Bunun tam eda davasından farkı, belirlenebilen miktarın talebi yerine, kısmi bir miktarın istenebilmesidir. Örneğin belirsiz bir alacak için alacaklı tarafından belirsiz alacak davası açıldığında ve 100,00 TL için tahsil, kalan miktarı için ise alacağın tespiti istendiğinde kısmi eda külli tespit davasından söz edilir. Zira alacaklı işveren veya resmi kurum kayıtlarında geçen belirleyebildiği miktarı davaya konu etmek yerine, farazi bir miktar için talepte bulunmuştur. Sözü edilen davanın kısmi davadan farkı ise, alacaklının kısmi dava açtığını belirtmeksizin belirsiz alacak davasından söz ederek taleplerde bulunmasına dayanır. Yukarıda açıklandığı üzere belirsiz bir alacak için alacaklının açıkça kısmi dava açtığını belirterek talepte bulunması veya belirsiz alacaktan söz edilmeksizin kısmi taleplerde bulunulması halinde davanın kısmi dava olarak açıldığı kabul edilir.
Kısmi eda külli tespit davasının açıldığı anda alacağın tamamı için zamanaşımı kesilir. Yargılama sırasındaki işleminden veya hâkimin her kararından sonra yeniden işlemeye başlayacağından yargılama sırasında alacağın zamanaşımına uğradığından söz edilemez. Bu nedenle yargılama sırasında arttırılan taleplere karşı yapılan zamanaşımı defi sonuca etkili değildir.
Ancak faiz başlangıcı açısından tahsil amaçlı belirsiz alacak davasından farklı bir durum vardır. Kıdem tazminatı dışındaki alacaklarda, davadan önce temerrüt olmadığı taktirde davaya konu edilen miktarlar için faiz başlangıcı olarak dava tarihi kabul edilmelidir. Dava dilekçesi ile alacağın kalan kısmının sadece tespiti istenmiş olmakla, belirlenen bakiye alacak miktarına ilerde talep edildiği tarihten itibaren faiz yürütülmesine karar verilmelidir.
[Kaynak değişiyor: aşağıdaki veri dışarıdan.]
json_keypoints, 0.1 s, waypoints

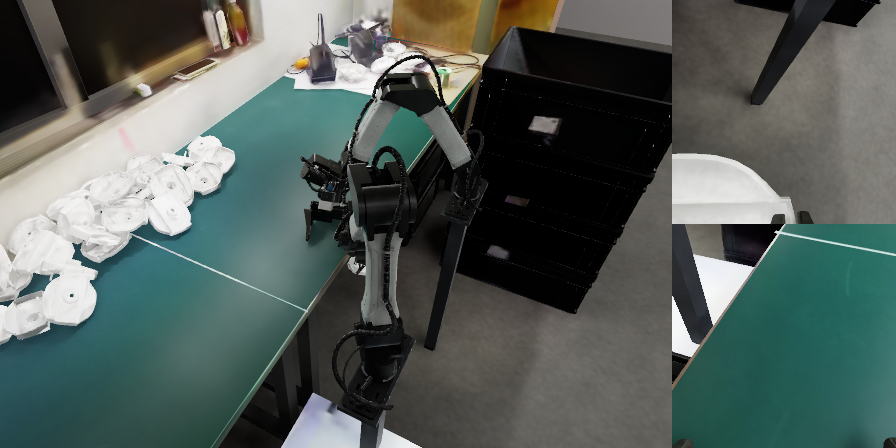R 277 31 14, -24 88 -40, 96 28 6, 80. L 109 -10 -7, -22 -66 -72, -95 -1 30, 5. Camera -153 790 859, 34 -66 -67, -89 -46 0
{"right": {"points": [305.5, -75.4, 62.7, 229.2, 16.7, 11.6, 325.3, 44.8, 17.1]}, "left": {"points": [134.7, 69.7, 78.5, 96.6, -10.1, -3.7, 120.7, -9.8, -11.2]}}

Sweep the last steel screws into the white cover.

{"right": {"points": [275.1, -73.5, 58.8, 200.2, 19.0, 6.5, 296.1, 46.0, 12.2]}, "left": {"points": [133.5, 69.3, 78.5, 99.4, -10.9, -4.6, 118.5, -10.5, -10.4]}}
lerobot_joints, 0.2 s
a)Somut uyuşmazlıkta, davacı kısmi eda külli tespit istemli belirsiz alacak davası açmıştır. Yukarıda da belirtildiği üzere yargılama sırasında arttırılan taleplere karşı yapılan zamanaşımı definin hukuki sonucu olmadığından davacının talep artırım dilekçesi üzerine davalı tarafından ileri sürülen zamanaşımı definin dikkate alınarak sonuca gidilmesi isabetsizdir.
b) Somut uyuşmazlıkta davalının ihtarname yollanarak işçilik alacakları konusunda temerrüde düşürüldüğü sabit olmakla ihtarnamede davalının “...tebliğ tarihinden itibaren 5(beş) gün içerisinde” ödeme yapması belirtilmiş ancak dosya içerisinde ihtarın tebliğine ilişkin tebligat parçasına rastlanmamıştır. Tebligat parçası getirtilerek davalının temerrüde düşüp düşmediği saptanarak temerrüt söz konusu ise kıdem tazminatı dışındaki alacakların tamamına, temerrüt itibaren faize hükmedilmesi gerekirken, temerrüt olgusunun araştırılmaksızın dava ve ıslah tarihinden itibaren faize hükmedilmesi hatalıdır.
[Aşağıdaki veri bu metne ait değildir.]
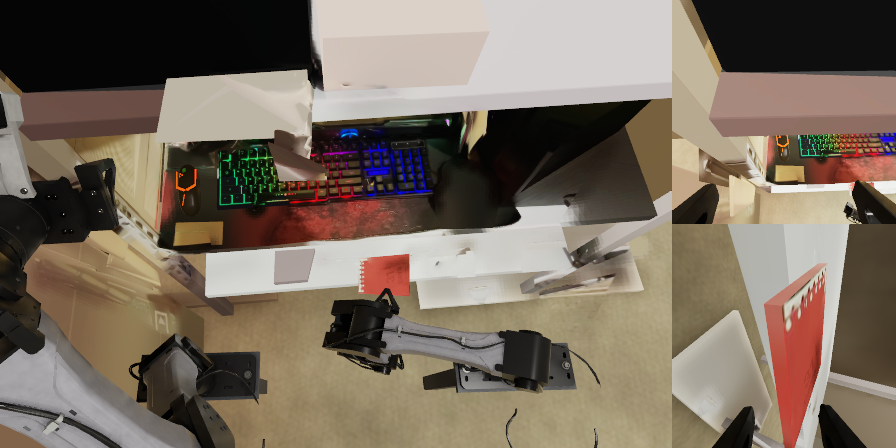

3- Somut uyuşmazlıkta, karineye dayalı makul indirim hariç reddedilen miktar 14.952,38 TL. olup, davalı lehine 1.795,00 TL vekalet ücretine hükmedilmesi gerekirken 2.970,17 TL. ye hükmedilmesi hatalı olup bozmayı gerektirmiştir.
F) Sonuç:
Temyiz olunan kararın, yukarıda yazılı nedenlerden dolayı BOZULMASINA, peşin alınan temyiz harcının isteği halinde ilgiliye iadesine, 20.02.2018 tarihinde oybirliğiyle karar verildi.